Siempre ha estado ahí y ha aflorado ahora. No hay una intención manifiesta de ser «más así» o «menos asá». En mi opinión, simplemente reunimos todas las ideas y canciones que tenemos, e intentamos hacer justicia a cada una como entidad propia. Naturalmente, algunas nuevas influencias se filtrarán a través de ese proceso. Pero no es la intención. La intención es hacer justicia a las canciones.

La influencia de los Rolling Stones es una constante en todo el álbum: en ‘World Gets Around’ el riff inicial recuerda a los primeros Stones, mientras que ‘Polly Anne’ dirige al oyente hacia el Exile On Main Street. ¿Hay alguna etapa/álbum que os guste más? ¿Qué os han enseñado a la hora de crear vuestras propias canciones?
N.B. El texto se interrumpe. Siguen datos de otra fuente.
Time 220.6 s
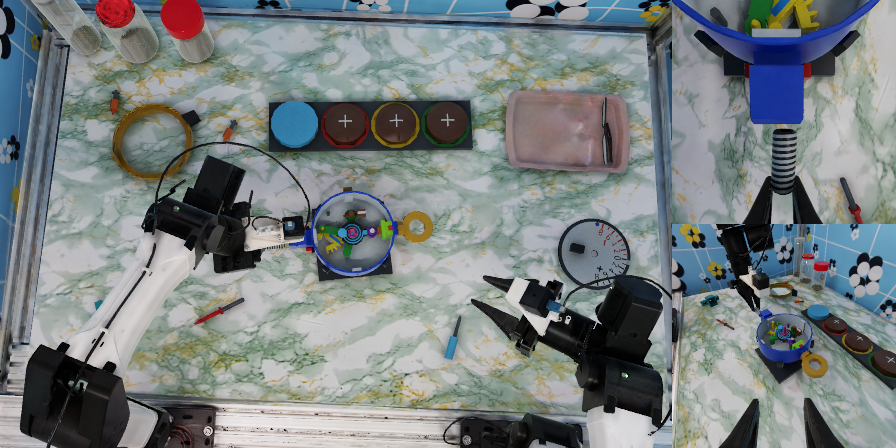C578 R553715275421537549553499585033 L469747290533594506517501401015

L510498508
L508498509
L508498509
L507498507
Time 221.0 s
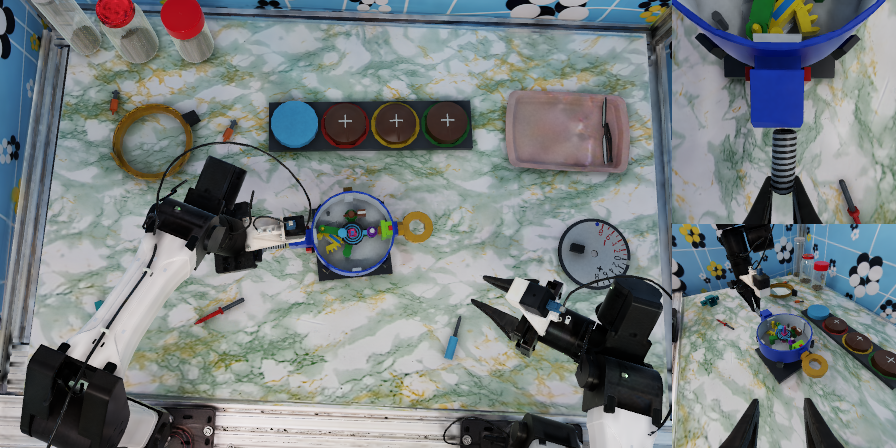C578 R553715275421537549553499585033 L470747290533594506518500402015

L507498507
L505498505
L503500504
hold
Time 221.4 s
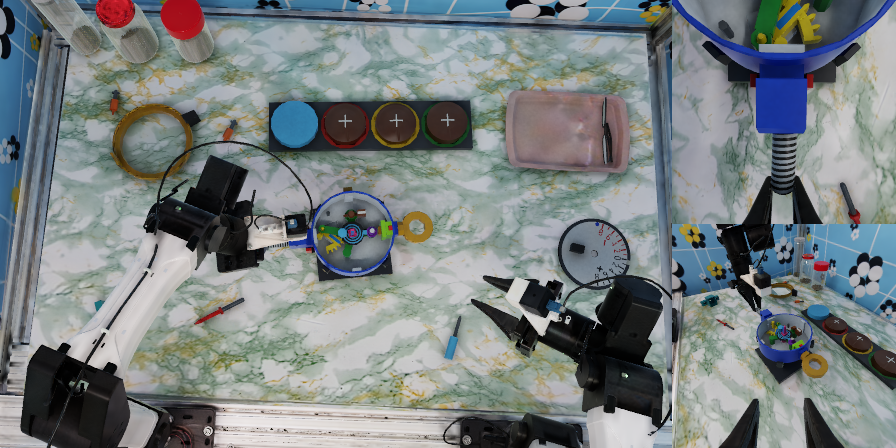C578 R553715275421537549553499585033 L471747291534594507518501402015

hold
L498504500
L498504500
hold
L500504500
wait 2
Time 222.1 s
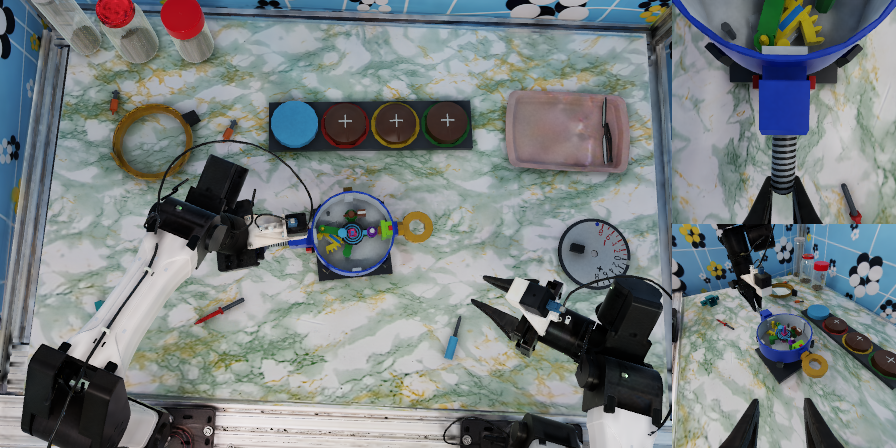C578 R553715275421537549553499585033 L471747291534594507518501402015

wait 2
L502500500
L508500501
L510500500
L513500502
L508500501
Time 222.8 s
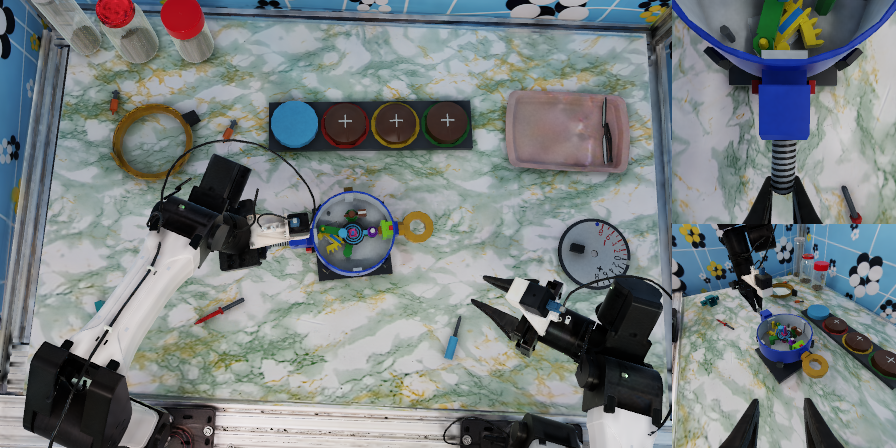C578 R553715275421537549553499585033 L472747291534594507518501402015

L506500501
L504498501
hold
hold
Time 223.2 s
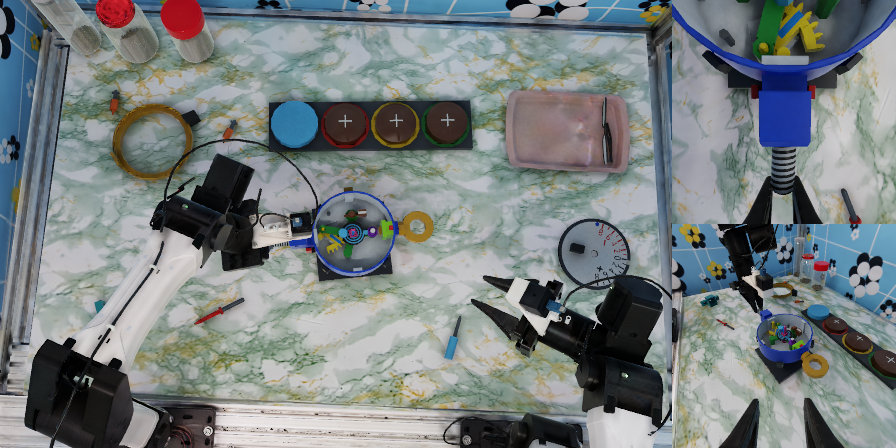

Me gustan los discos que juegan con el sonido. Que sean grandes y pequeños, pero que mantengan un hilo conductor. Travelin’ de Tommy James and the Shondells tiene un montón de sonidos geniales y magia de estudio. También Blue Murder de Alan Hull.

También hay otras influencias, sobre todo a la hora de cantar. Canciones como ‘Ride On’ recuerdan a Lou Reed o ‘Hard Times’ a Iggy Pop, ¿qué destacarías de este tipo de vocalistas?

Es el sonido de un cantante que tiene algo que decir pero no un rango vocal masivo. Me identifico con eso. Bob Dylan también está en ese grupo.

‘Midnight On Lafayette Park’ recuerda a los Kinks…

No estaba pensando en los Kinks, estaba pensando en policías violentos con gases lacrimógenos manifestantes pacíficos en Lafayette Square Park. Creo que la tendencia humana natural es relacionar algo nuevo con algo con lo que estás familiarizado. Una vez una chica me dijo después de un concierto «sois como Sublime». Después de eso dejé de llevar chándal.

 

Otras influencias latentes en el elepé son Bob Dylan (‘Polly Anne’), pero sobre todo el guiño a Phil Spector y las Ronettes al principio de ‘Cherry Red Boots’ que recuerda a ‘Be My Baby’ con esa dimensión orquestal. También la versión de Dr. John, ‘Somebody Tryin To Hodoo Me’…

La música ha sido históricamente un arte muy compartido y colaborativo. Probablemente la menos pretenciosa de todas. Homenajear, compartir, tomar prestado, hacer referencia… todo esto forma parte de hacer buena música. Escuchas algo y te hace sentir de una manera especial. Quieres que alguien más se sienta de esa manera. Y en ese giro, cambia. Ciertamente tiene raíces en alguna parte, pero es nuevo.

En este álbum usas mucho fuzz, pero también otros instrumentos como la armónica o técnicas como el slide. ¿Qué os han aportado?

Nos han aportado algo nuevo que hacer con las manos y los dedos. También hay algunos sutiles sintetizadores, un dobro, una caja Leslie, una guitarra repetidora Vox… un montón de cosas chulas.

 

También hay momentos country y folk ‘Tree Of Love’, ‘Red Rocket Ride’), blues…

¿Qué destacaríais de ambos géneros? Contribuyen a crear una atmósfera

atmósfera más cruda en el álbum, ¿cierto?

Es bueno que un álbum tenga dinamismo. No necesitas un ritmo pesado que suene directamente a lo largo de 13 canciones. Pisa el acelerador, pisa el freno, sube y baja. Y cuanto menos tengas sucediendo en cada momento, más grande puede ser el sonido de cada cosa. Como una guitarra acústica y armónica, por ejemplo.

 Hay canciones muy vitalistas como ‘Hey Monet’; o ‘World Gets Around’, donde juegas mucho con el cambio de melodías, y otras más oscuras (‘Sold Out Of Love’) y psicodélicas como ‘Stately Prison Cell’. ¿Buscabais crear esos contrastes?

Simplemente dejas que cada canción tome su propio espacio y encuentre su vibración. Una a una. Y, con suerte, al final descubres que has creado un bonito arco iris de colores que contrastan entre sí.

¿Qué podéis contarnos de la gira? ¿Cómo es un directo de The Nude Party?

La cagamos bastante a menudo y es divertido.